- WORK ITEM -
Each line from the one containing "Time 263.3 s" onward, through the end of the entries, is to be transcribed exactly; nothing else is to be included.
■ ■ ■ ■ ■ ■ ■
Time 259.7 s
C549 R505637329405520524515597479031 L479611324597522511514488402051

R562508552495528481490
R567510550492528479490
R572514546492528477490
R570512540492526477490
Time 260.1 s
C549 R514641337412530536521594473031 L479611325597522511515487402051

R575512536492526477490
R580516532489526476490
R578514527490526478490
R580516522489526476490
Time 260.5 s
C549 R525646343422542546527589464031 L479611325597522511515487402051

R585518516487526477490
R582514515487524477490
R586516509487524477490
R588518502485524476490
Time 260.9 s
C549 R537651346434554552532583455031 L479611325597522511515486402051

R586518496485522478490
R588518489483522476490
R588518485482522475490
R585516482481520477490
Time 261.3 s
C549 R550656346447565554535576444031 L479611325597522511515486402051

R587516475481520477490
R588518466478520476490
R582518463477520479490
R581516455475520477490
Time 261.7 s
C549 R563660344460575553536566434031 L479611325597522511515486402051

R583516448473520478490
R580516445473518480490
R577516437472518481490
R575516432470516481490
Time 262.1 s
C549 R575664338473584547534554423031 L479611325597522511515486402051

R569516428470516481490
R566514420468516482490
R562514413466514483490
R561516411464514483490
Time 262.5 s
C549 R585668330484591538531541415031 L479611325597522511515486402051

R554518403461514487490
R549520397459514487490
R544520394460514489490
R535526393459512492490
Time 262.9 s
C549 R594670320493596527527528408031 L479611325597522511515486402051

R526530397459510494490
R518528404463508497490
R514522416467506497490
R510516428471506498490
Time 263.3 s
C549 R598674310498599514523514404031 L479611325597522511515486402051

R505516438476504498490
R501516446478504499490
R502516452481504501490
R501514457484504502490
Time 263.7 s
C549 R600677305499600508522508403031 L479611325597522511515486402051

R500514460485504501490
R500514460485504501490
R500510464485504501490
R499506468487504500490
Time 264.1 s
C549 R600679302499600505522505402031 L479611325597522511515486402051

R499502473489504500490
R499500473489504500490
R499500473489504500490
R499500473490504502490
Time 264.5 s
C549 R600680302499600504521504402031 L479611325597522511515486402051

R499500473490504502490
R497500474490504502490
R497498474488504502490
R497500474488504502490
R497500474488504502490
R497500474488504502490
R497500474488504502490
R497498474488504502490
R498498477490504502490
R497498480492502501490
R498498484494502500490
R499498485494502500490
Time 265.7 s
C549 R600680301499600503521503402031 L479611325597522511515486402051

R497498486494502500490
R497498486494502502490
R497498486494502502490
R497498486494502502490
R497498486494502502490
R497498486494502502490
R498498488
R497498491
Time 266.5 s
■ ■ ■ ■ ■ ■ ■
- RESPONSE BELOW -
Time 263.3 s
C549 R598674310498599514523514404031 L479611325597522511515486402051

R505516438476504498490
R501516446478504499490
R502516452481504501490
R501514457484504502490
Time 263.7 s
C549 R600677305499600508522508403031 L479611325597522511515486402051

R500514460485504501490
R500514460485504501490
R500510464485504501490
R499506468487504500490
Time 264.1 s
C549 R600679302499600505522505402031 L479611325597522511515486402051

R499502473489504500490
R499500473489504500490
R499500473489504500490
R499500473490504502490
Time 264.5 s
C549 R600680302499600504521504402031 L479611325597522511515486402051

R499500473490504502490
R497500474490504502490
R497498474488504502490
R497500474488504502490
R497500474488504502490
R497500474488504502490
R497500474488504502490
R497498474488504502490
R498498477490504502490
R497498480492502501490
R498498484494502500490
R499498485494502500490
Time 265.7 s
C549 R600680301499600503521503402031 L479611325597522511515486402051

R497498486494502500490
R497498486494502502490
R497498486494502502490
R497498486494502502490
R497498486494502502490
R497498486494502502490
R498498488
R497498491
Time 266.5 s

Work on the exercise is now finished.